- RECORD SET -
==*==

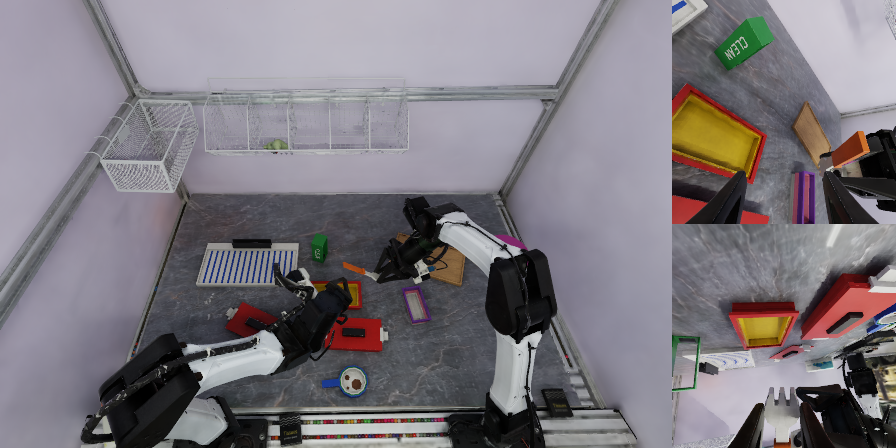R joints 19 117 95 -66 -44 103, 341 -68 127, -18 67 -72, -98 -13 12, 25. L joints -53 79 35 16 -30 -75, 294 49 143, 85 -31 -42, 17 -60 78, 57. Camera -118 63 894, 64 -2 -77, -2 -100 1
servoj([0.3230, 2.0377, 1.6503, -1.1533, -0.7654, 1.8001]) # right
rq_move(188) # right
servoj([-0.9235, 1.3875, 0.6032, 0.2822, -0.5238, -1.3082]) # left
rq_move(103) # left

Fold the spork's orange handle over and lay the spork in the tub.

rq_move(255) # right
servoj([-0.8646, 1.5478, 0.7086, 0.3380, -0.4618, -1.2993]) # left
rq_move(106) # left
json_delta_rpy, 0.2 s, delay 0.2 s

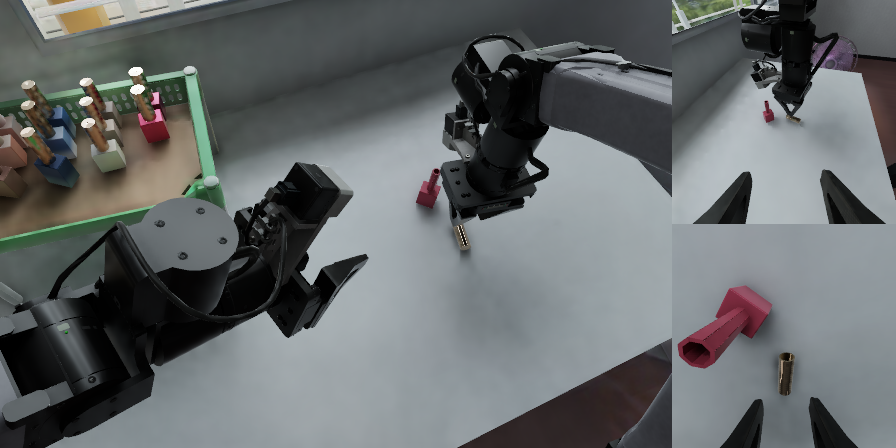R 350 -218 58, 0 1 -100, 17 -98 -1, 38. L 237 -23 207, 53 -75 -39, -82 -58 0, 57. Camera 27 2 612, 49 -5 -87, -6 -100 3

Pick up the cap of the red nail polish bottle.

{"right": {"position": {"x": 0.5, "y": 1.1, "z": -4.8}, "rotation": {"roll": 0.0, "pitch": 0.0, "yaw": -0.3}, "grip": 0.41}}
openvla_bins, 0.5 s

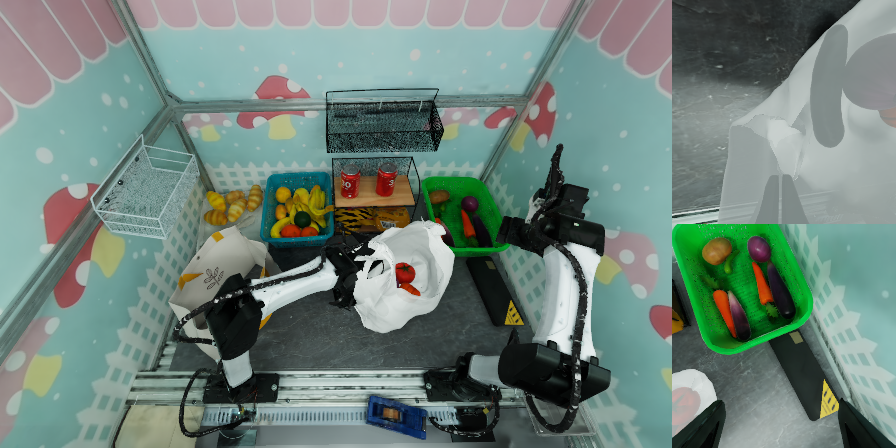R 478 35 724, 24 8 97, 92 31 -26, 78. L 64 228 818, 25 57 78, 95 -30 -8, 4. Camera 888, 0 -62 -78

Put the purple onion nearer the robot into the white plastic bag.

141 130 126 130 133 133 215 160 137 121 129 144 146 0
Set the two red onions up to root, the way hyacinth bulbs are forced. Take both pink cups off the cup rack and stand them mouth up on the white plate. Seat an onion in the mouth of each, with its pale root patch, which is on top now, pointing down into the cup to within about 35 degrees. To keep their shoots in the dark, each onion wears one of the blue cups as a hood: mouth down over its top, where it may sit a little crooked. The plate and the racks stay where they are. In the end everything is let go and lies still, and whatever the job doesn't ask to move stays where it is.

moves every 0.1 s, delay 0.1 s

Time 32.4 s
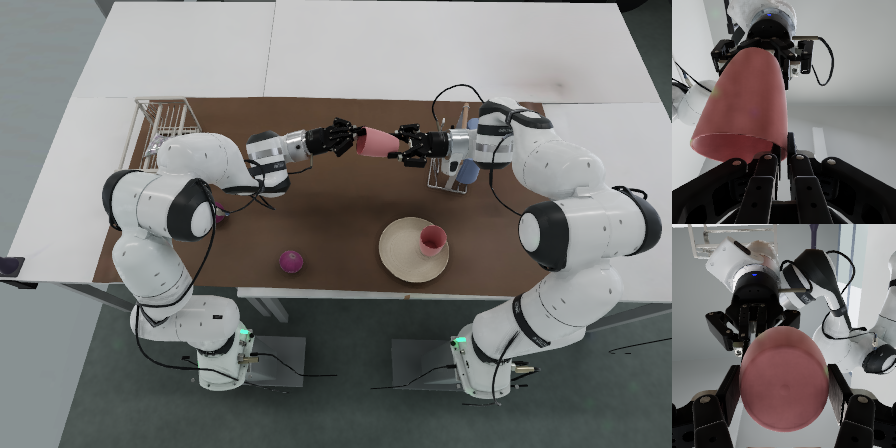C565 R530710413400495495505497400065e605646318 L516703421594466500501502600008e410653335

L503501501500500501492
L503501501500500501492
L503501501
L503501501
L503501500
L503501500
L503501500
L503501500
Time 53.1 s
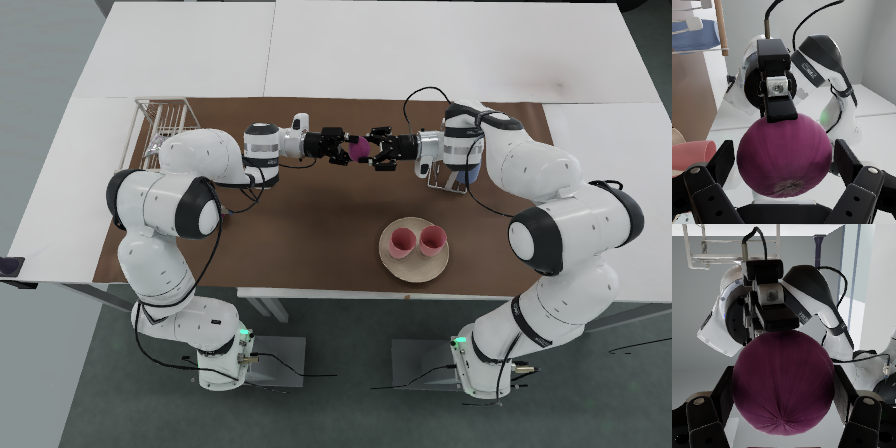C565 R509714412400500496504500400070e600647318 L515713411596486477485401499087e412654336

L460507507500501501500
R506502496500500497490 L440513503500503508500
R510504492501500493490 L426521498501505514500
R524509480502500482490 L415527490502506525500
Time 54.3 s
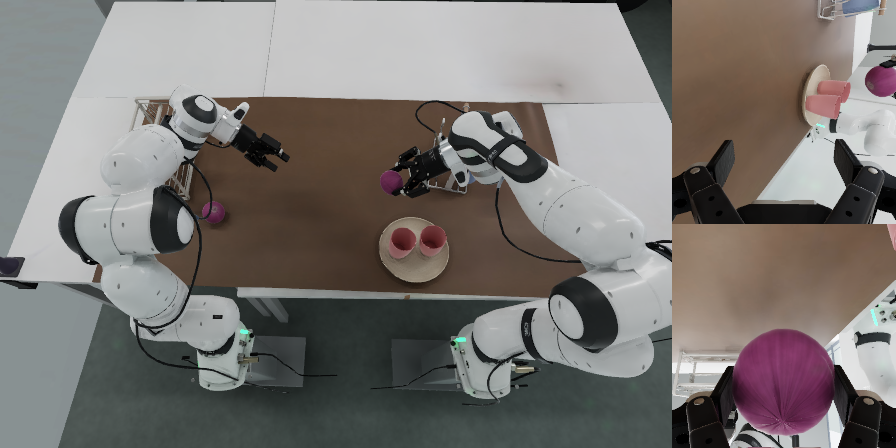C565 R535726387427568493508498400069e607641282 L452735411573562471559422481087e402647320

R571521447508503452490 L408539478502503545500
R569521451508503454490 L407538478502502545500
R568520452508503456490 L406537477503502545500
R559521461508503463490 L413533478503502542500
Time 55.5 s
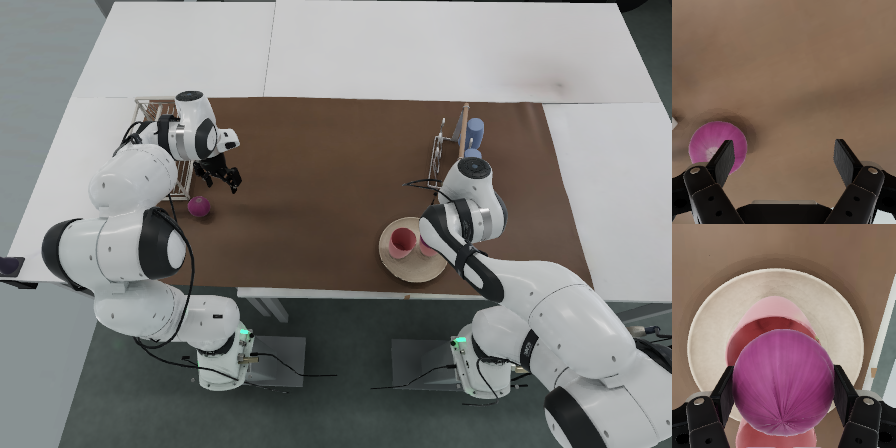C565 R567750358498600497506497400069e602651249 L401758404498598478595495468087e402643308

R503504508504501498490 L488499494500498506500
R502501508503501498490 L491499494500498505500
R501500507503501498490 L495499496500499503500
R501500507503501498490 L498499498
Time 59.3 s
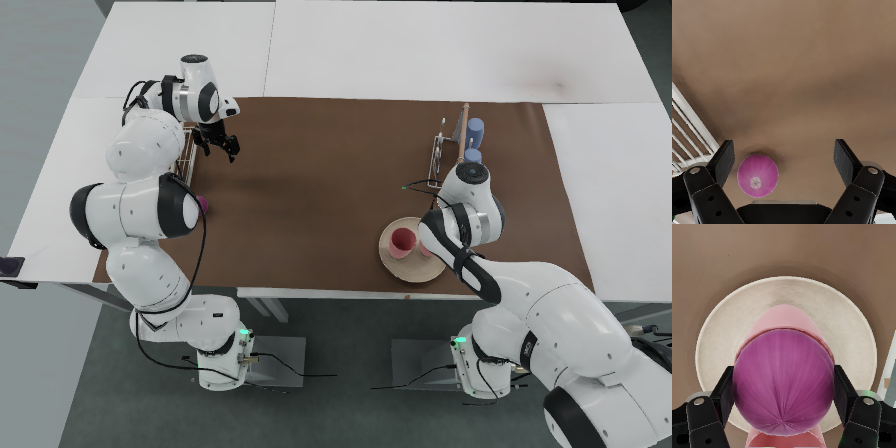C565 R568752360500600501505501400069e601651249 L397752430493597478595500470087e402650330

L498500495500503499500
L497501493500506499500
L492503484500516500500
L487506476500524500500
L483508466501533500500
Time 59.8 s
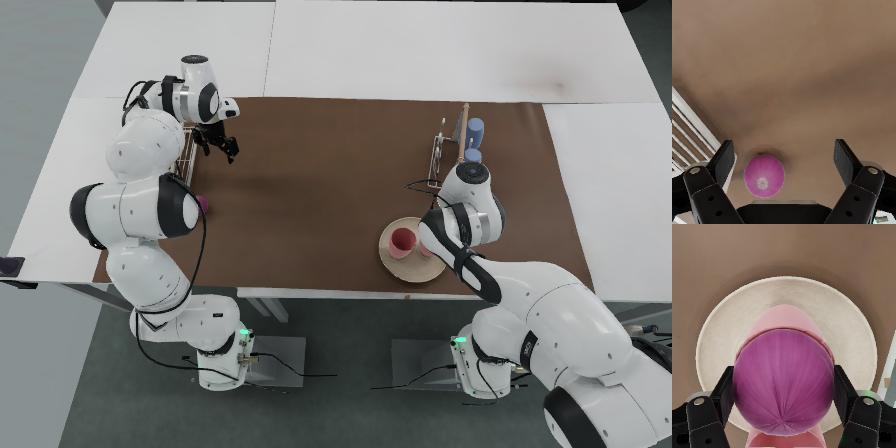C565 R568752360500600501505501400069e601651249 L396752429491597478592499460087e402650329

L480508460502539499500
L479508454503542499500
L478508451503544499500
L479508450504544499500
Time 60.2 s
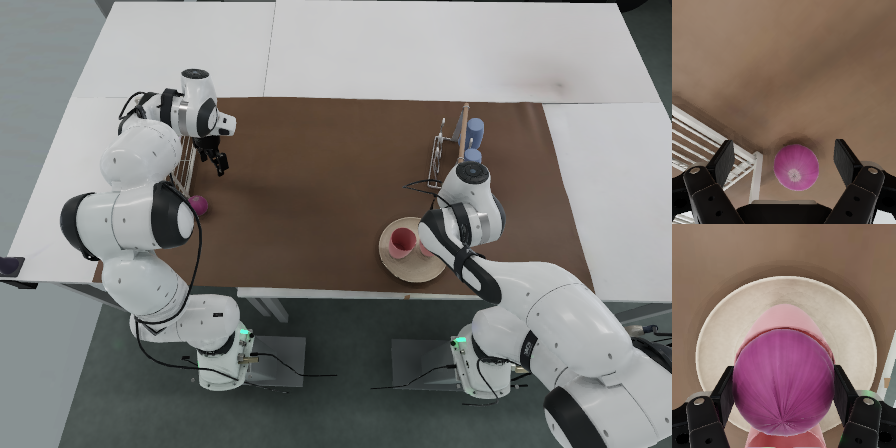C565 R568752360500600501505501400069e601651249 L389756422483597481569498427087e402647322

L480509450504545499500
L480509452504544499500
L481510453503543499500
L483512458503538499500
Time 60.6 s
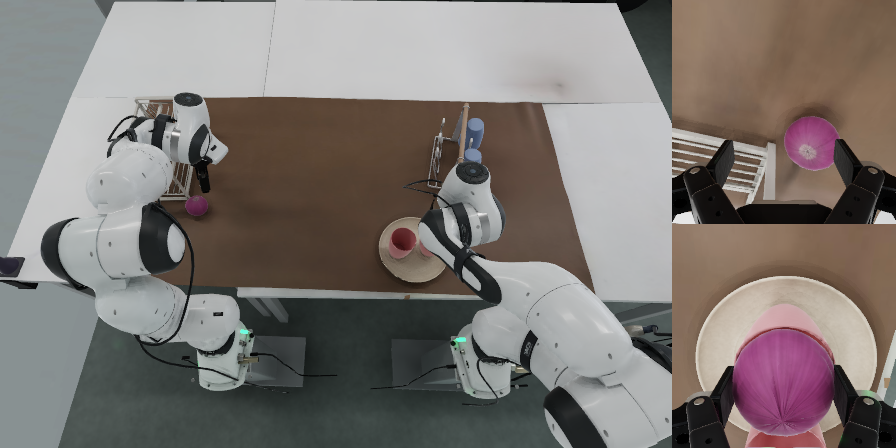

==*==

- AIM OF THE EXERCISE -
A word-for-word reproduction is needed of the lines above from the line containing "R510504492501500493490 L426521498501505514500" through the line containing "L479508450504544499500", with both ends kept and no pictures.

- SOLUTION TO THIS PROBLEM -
R510504492501500493490 L426521498501505514500
R524509480502500482490 L415527490502506525500
Time 54.3 s
C565 R535726387427568493508498400069e607641282 L452735411573562471559422481087e402647320

R571521447508503452490 L408539478502503545500
R569521451508503454490 L407538478502502545500
R568520452508503456490 L406537477503502545500
R559521461508503463490 L413533478503502542500
Time 55.5 s
C565 R567750358498600497506497400069e602651249 L401758404498598478595495468087e402643308

R503504508504501498490 L488499494500498506500
R502501508503501498490 L491499494500498505500
R501500507503501498490 L495499496500499503500
R501500507503501498490 L498499498
Time 59.3 s
C565 R568752360500600501505501400069e601651249 L397752430493597478595500470087e402650330

L498500495500503499500
L497501493500506499500
L492503484500516500500
L487506476500524500500
L483508466501533500500
Time 59.8 s
C565 R568752360500600501505501400069e601651249 L396752429491597478592499460087e402650329

L480508460502539499500
L479508454503542499500
L478508451503544499500
L479508450504544499500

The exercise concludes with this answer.